What is trust for?
Does it help us do anything good, for instance?
Trust is a funny thing. We use this word for so many things that on first thought don’t seem associated with trust at all.
“My boss doesn’t trust me, he’s a micromanager.”
“The test result is negative, but I don’t know if I can trust it.”
“I can’t trust him to do the laundry.”
It’s an important concept to us, trust. We use it to carry such important relationships forward – or keep them in check.
We’ve all worked with someone who has difficulty trusting subordinates – or more usually, anyone! – to complete tasks without constant monitoring. But most of us don’t work with such a person for very long. No one does – because working within an atmosphere of distrust is intolerable to us; it’s unnatural.
7 people died in 1982 as a result of drug tampering with Tylenol bottles, generating widespread panic. Tylenol changed their packaging. They wanted people to know they could trust Tylenol.

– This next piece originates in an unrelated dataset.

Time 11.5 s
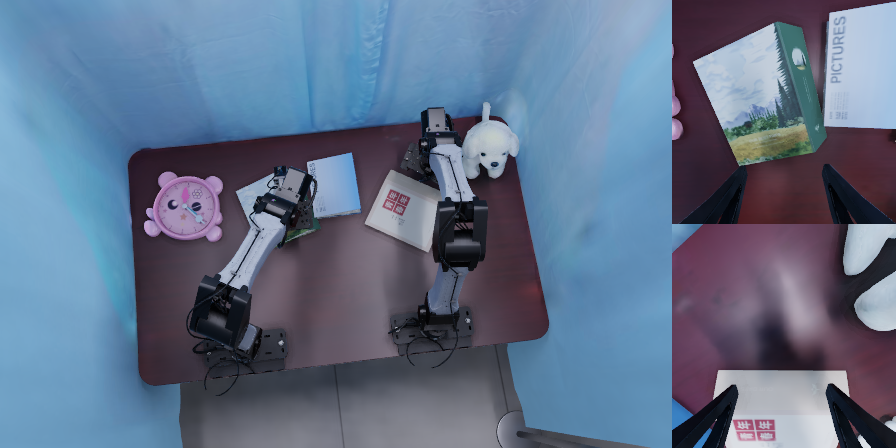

The kind of trust Tylenol struggled with, through no fault of its own — corporate trust — is clear-cut. You believe Tylenol is safe, or you don’t, and you act on that belief. It’s simple, clear, and measurable. That’s because your relationship with Tylenol is transactional. It’s sufficient that you trust them in a fairly narrow lane. Within that lane, you may have very low tolerance for failure, but it’s a known quantity. Tylenol can determine what is necessary to earn your trust, and Tylenol can measure when it has achieved it.
But what about our more complex relationships, at work, at home, in private life? Those are much harder to pin down.
My friend Tom is brilliant — fast on his feet, intuitive, decisive, and with exceptional instincts. And for years he struggled professionally — he couldn’t maintain the staff continuity close to him that he needed to undertake the bold initiatives he envisioned. And he couldn’t think why.
“They don’t understand how important this project is-” Tom would begin, and I would know another associate would soon have one foot out the door. When only Tom appreciated the project, only Tom would soon be left holding the bag. It happened again and again, and finally Tom asked my advice.
“What would happen if you just … trusted your team to do it?”
Tom’s face actually turned white — it was just like a Victorian novel. He couldn’t imagine it.
“Seriously,” I said, “what if you just left town?”
Every year Tom and his wife went away, just the two of them, for two weeks. The annual trip wasn’t far off.
We talked through strategy and he decided to start small — to kick off a project the week before departing for vacation, and let the team manage it without his interference (“supervision” was the word Tom would prefer).
Of course it was fine; it’s always fine.
Tom never became a person who trusted easily, or without a careful assessment of the other person. But he did come to see that he wasn’t the only person who could do things. It transformed his professional life, but more, it freed him from a terrible loneliness.
Trust is a powerful thing.
What about abused trust? That’s still more complex.
Betsy is struggling: she’s a recent empty-nester, and a long-term professional engagement that’s deeply meaningful to her is nearing its conclusion. Her marriage is going through a period of adjustment. Everything feels uncertain.
So Betsy reaches out to friends and family, asking for support. But the support they can and do offer isn’t what she hoped, and Betsy becomes angry.
“I can’t trust anyone,” Betsy tells me, “they’re all let me down.”
But perhaps that’s not so straightforward. What Betsy wanted from her friend was a kind of therapeutic solution which they couldn’t provide. Betsy’s real problem is not one of trust at all, but of asking the right people for the right things. It’s a problem of appropriateness.
Developing habits of trust is alchemical, or can be. It can transform relationships and fire them with new potential and energy. But what are we willing to bring to trusting exchanges? How do we consider them? What do we want them to become?